Predicted frames make use of the previous I or P frame to 'predict' the contents of the current frame and then compress the difference between the prediction and the actual frame contents. This all seems logical, as most video frames are based on something in the previous frame. The prediction is made by attempting to find an area close to the previous macroblock's position in the current frame, which contains similar pixels. A motion vector is calculated which moves the previous macroblock to the new predicted position (with half pixel accuracy). The motion vector may legitimately be a null vector if there is no motion, which of course encodes very efficiently.


Figure 3. Low quality MPEG IPPP sequence of frames (2x2 macroblocks) and source images.

Note how in figure 3 the DCT error in the first frame is carried over into the successive P frames. More information is needed to describe the changes in the high contrast areas than the flat coloured bits. The difference between the predicted pixels and their actual values are calculated, DCT-encoded and the coefficients quantised (more coarsely than I frame DCT coefficients). If a sufficiently similar group of pixels cannot be found in the previous frame, a P frame can simply spatially encode the macroblock as though it were an I frame.


Figure 4. Motion vectors and difference calculation. (That the motion vectors are actually the wrong way around in this diagram).

A valid MPEG video stream can be made up entirely of I and P frames. IP MPEG encoders only require a buffer for the previous frame.

B frames

Bidirectional frames can use a number of different methods of encoding. Each macroblock may be encoded as though it were an I or P frame. Furthermore, it can predict the contents of the current macroblock from the closest following I or P frame. Peering into the future, as it were. This works in the same way as a P frame, except that it attempts to find a motion vector that will move a macroblock from the following frame (rather than the previous one) to approximate the current frame. This enables good prediction for areas in the image which have just been uncovered and were not avialable in the past.

Finally, a B frame can predict the current frame based on both the previous and following frames. Gosh. Motion vector are calculated using macroblocks from the frames either side of the current frame. The resulting predicted blocks are then averaged and these pixels values are used as the final predictor for the current frame.
Figure 5. Low quality MPEG IBBPBB sequence of frames (2x2 macroblocks) and source images.

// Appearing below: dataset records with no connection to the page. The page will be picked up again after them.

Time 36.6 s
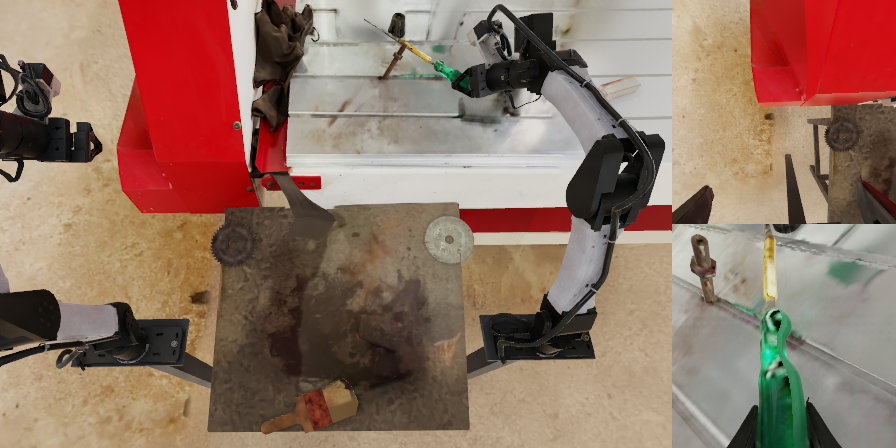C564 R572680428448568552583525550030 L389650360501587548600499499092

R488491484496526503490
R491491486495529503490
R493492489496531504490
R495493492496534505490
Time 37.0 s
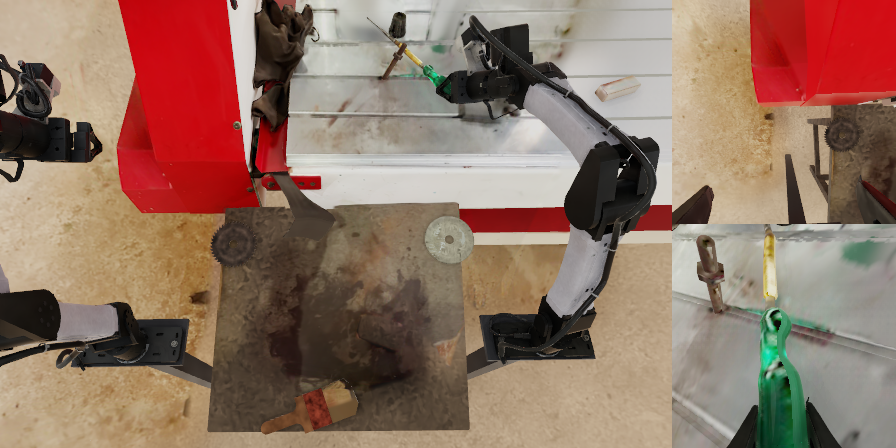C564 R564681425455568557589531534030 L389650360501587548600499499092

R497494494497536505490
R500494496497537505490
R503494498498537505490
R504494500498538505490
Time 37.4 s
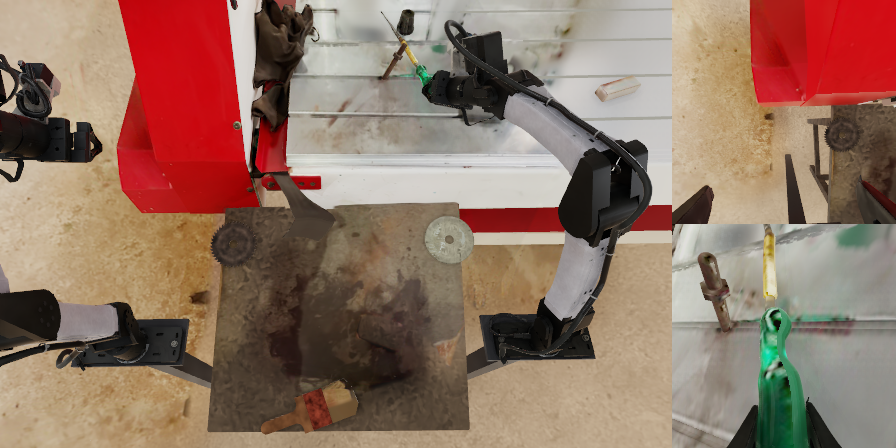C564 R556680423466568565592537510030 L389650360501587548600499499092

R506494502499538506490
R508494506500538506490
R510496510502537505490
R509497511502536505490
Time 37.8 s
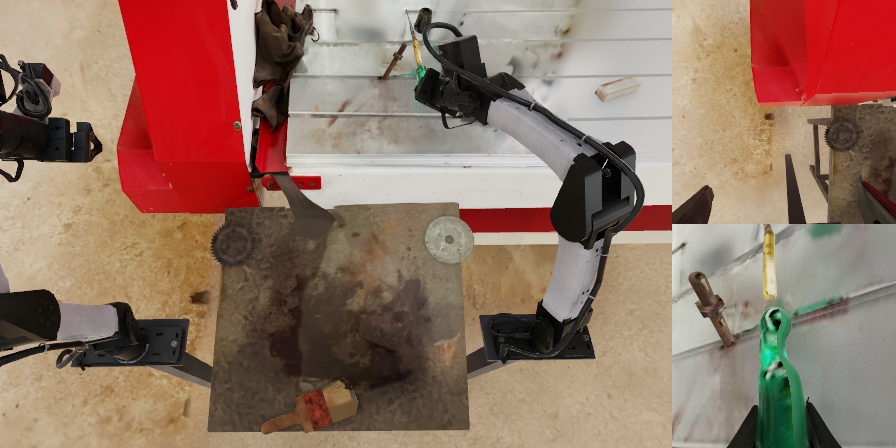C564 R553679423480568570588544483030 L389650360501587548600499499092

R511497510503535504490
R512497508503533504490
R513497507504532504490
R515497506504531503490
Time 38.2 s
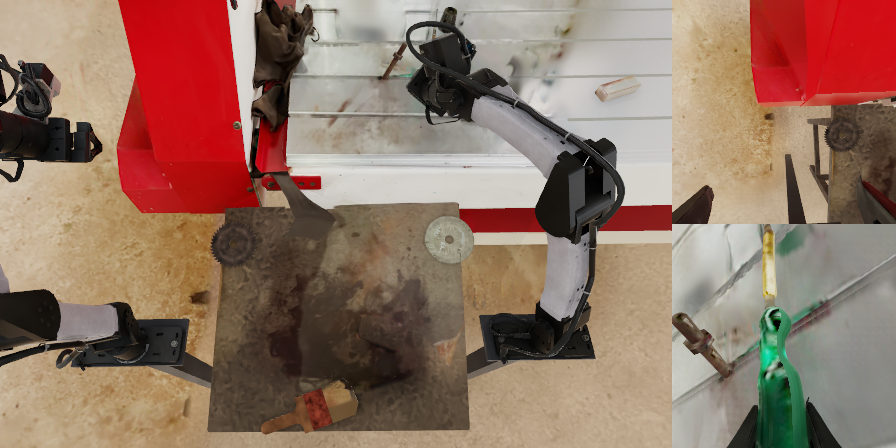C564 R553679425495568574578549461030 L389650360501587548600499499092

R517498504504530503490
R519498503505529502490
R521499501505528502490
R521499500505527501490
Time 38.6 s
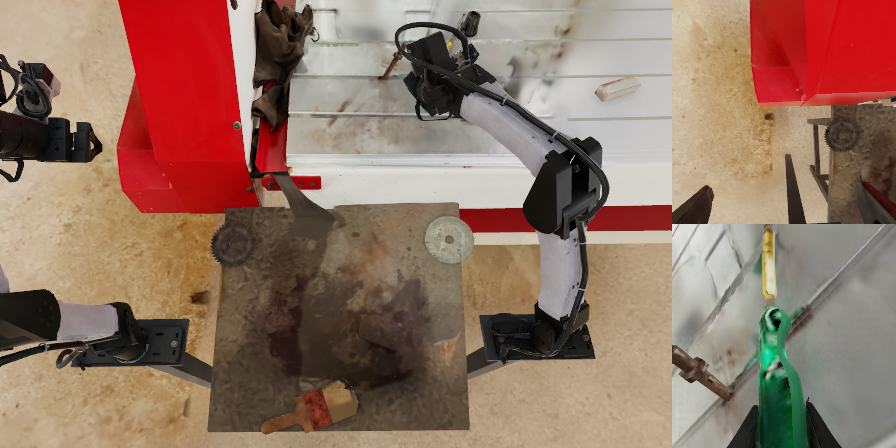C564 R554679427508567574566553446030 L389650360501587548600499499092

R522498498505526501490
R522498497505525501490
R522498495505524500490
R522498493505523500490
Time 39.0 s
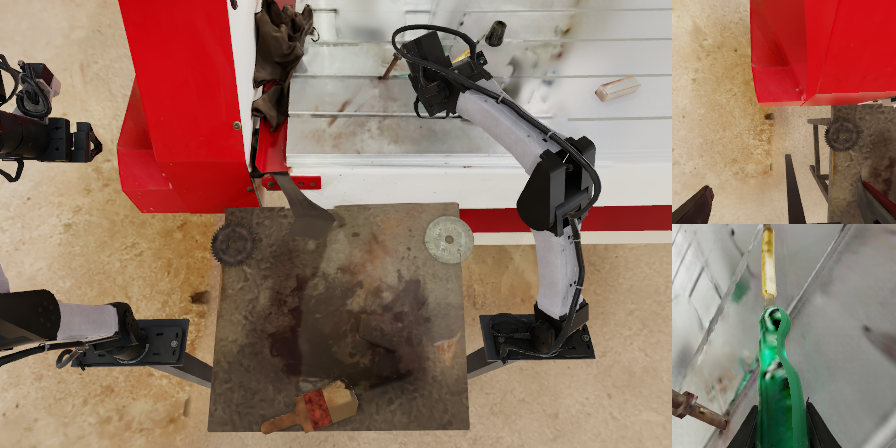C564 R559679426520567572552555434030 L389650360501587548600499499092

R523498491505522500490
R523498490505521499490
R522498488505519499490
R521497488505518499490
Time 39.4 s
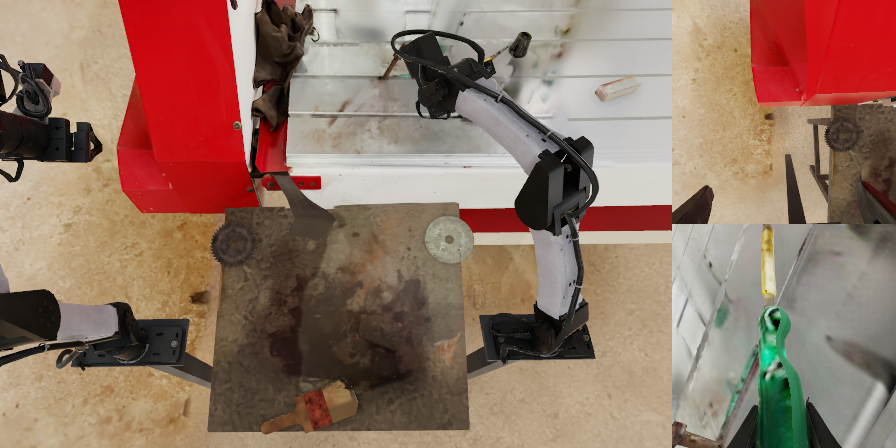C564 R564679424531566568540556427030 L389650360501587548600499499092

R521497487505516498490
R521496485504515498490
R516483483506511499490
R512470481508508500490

Note again, how the errors from the I frames are propagated into the P frames. The B frames neaten out the error considerably, due to the forward and backward prediction. Like P frames, the difference between the predicted pixels values and their actual values are calculated and DCT encoded and quantised. Using a B frame requires that the previous and following frames are buffered form processing.

As with the quantisation tables used in JPEG compression, the MPEG specification leaves it entirely up to the programmer of the encoder to decide how they will interleave the various frame types (I, P, B-forward and B-backwards) and how the motions vectors will be calculated.

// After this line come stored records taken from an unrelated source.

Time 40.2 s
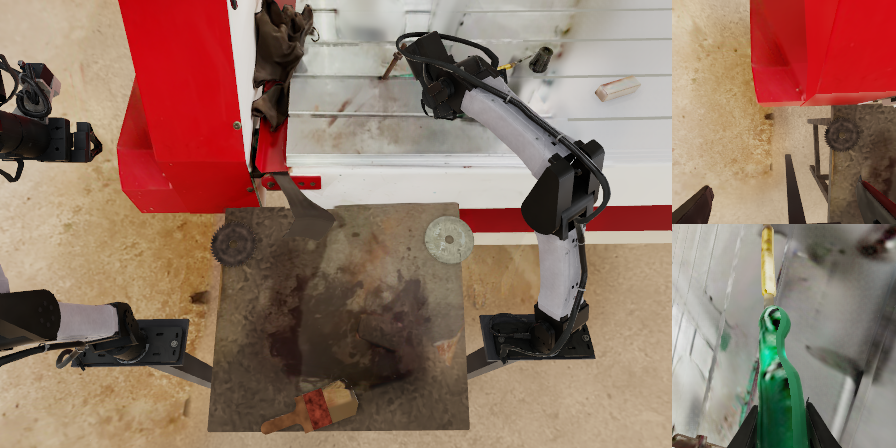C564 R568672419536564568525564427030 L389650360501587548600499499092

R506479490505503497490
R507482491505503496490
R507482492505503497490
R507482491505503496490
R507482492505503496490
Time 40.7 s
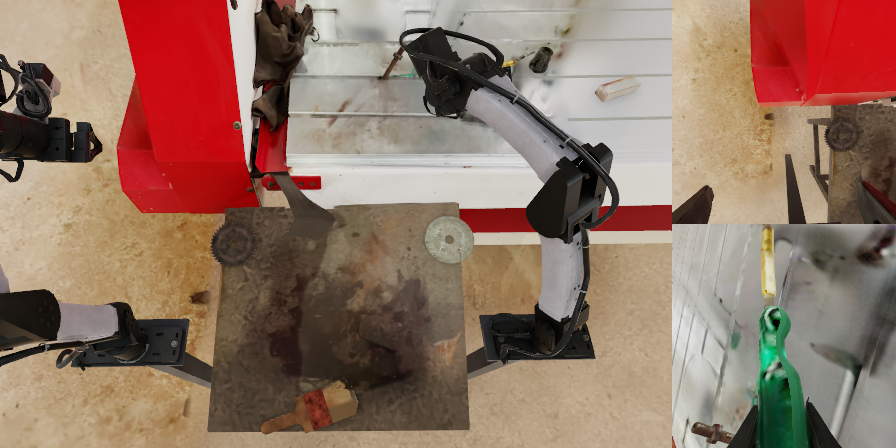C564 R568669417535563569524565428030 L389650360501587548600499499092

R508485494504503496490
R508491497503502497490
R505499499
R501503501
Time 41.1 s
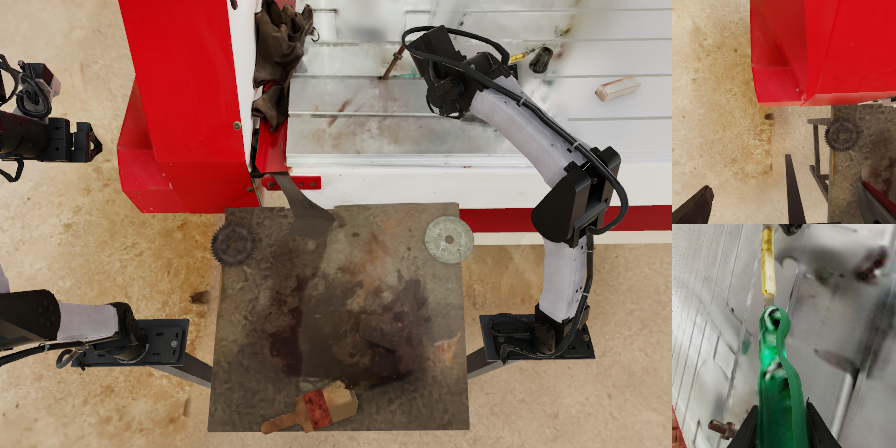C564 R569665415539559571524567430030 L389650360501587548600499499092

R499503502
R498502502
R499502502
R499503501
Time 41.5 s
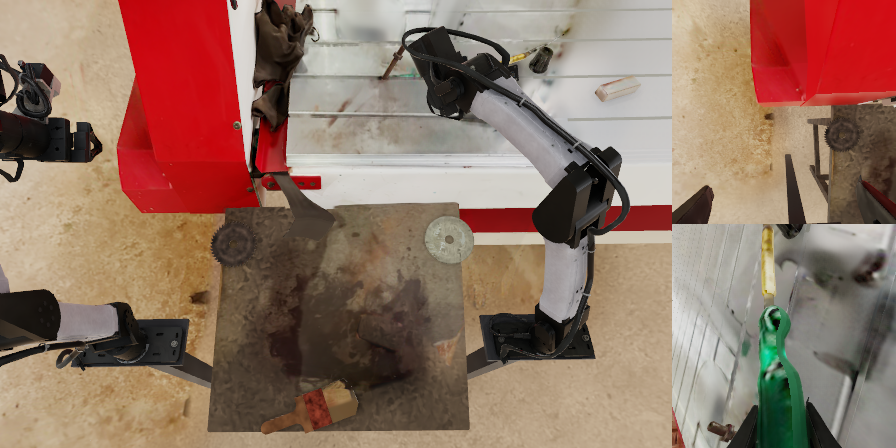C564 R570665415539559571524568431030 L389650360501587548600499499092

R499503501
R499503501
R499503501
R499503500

I, P and B frame sequences

I, P and B frames may be mixed in virtually any sequence - with some semantic and practical restrictions. If the video stream is to have adequate random access, then I frames must be periodically inserted into the frame pattern. While P frames add persistent detail to previous I or P frames, the information described by a B frames does not persist beyond the lifespan of the B frame itself. In this sense, B frames are merely a cheap way of increasing the apparent frame rate of a video stream.


Figure 6. Frame display sequence and inter-frame dependencies.

One common frame combination for an MPEG stream is IBBPBBPBBPBB, which supplies a keyframe (I frame) approximately every half second for PAL video. This is the order in which the frames are displayed, not in which they occur in the data stream. Because B frames may be dependent on I or P frames occurring after the current video frame, these I and P frames must be decoded first.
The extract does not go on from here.